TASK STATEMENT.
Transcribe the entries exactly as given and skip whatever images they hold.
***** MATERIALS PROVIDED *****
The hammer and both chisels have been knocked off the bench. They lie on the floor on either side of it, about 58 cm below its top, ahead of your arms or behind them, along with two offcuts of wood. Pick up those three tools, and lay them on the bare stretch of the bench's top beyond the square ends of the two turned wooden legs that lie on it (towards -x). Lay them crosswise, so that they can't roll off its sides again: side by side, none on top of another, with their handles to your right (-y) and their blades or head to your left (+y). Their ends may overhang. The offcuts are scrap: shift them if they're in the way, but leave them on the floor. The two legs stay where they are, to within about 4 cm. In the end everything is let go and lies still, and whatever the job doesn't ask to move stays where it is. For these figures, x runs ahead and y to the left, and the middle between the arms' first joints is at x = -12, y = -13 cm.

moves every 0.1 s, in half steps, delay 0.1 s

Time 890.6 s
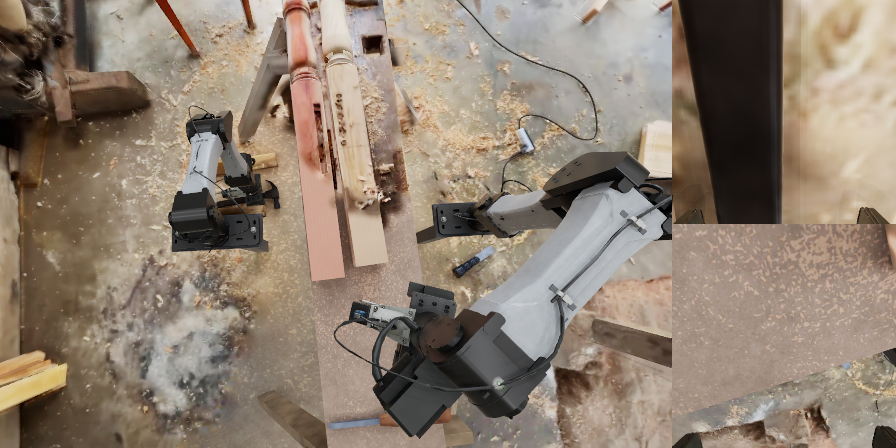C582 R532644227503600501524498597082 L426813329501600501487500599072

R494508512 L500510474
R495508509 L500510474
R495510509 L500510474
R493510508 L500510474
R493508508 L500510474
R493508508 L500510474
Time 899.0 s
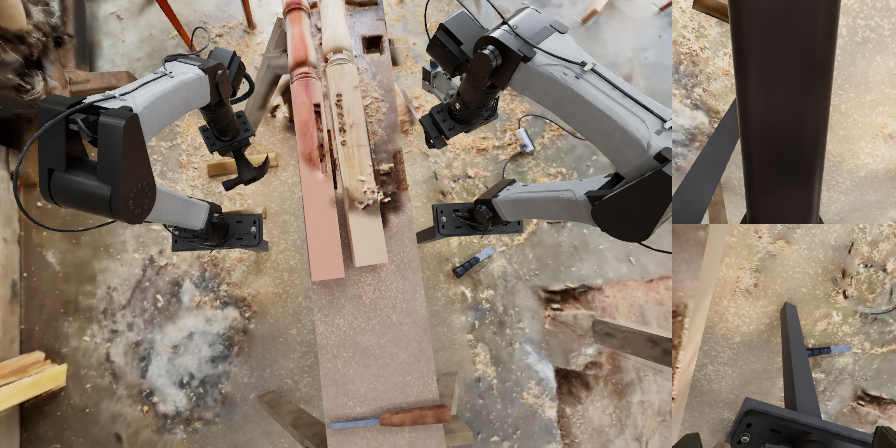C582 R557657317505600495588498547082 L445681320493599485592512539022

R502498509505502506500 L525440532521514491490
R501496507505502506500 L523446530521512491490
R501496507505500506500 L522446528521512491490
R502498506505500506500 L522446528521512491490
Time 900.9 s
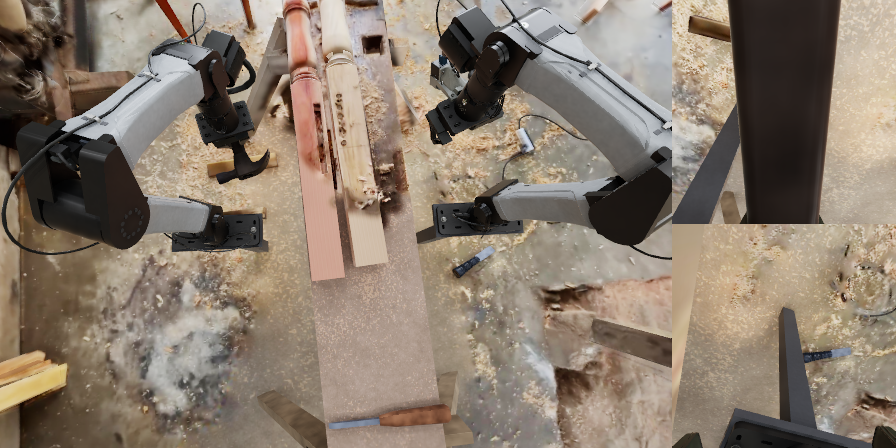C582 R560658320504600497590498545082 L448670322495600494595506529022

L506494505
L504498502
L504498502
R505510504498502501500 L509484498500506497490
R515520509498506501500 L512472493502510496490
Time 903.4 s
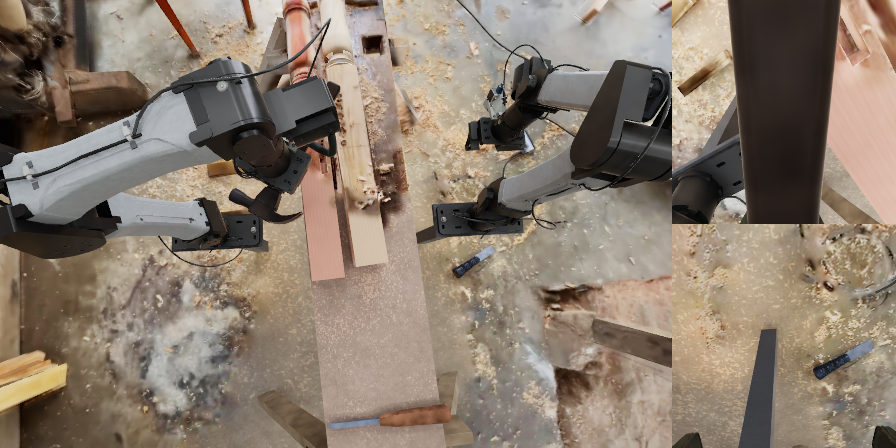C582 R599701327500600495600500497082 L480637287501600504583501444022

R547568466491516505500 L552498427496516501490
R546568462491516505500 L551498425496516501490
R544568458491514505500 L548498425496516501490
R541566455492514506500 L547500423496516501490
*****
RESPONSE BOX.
The hammer and both chisels have been knocked off the bench. They lie on the floor on either side of it, about 58 cm below its top, ahead of your arms or behind them, along with two offcuts of wood. Pick up those three tools, and lay them on the bare stretch of the bench's top beyond the square ends of the two turned wooden legs that lie on it (towards -x). Lay them crosswise, so that they can't roll off its sides again: side by side, none on top of another, with their handles to your right (-y) and their blades or head to your left (+y). Their ends may overhang. The offcuts are scrap: shift them if they're in the way, but leave them on the floor. The two legs stay where they are, to within about 4 cm. In the end everything is let go and lies still, and whatever the job doesn't ask to move stays where it is. For these figures, x runs ahead and y to the left, and the middle between the arms' first joints is at x = -12, y = -13 cm.

moves every 0.1 s, in half steps, delay 0.1 s

Time 890.6 s
C582 R532644227503600501524498597082 L426813329501600501487500599072

R494508512 L500510474
R495508509 L500510474
R495510509 L500510474
R493510508 L500510474
R493508508 L500510474
R493508508 L500510474
Time 899.0 s
C582 R557657317505600495588498547082 L445681320493599485592512539022

R502498509505502506500 L525440532521514491490
R501496507505502506500 L523446530521512491490
R501496507505500506500 L522446528521512491490
R502498506505500506500 L522446528521512491490
Time 900.9 s
C582 R560658320504600497590498545082 L448670322495600494595506529022

L506494505
L504498502
L504498502
R505510504498502501500 L509484498500506497490
R515520509498506501500 L512472493502510496490
Time 903.4 s
C582 R599701327500600495600500497082 L480637287501600504583501444022

R547568466491516505500 L552498427496516501490
R546568462491516505500 L551498425496516501490
R544568458491514505500 L548498425496516501490
R541566455492514506500 L547500423496516501490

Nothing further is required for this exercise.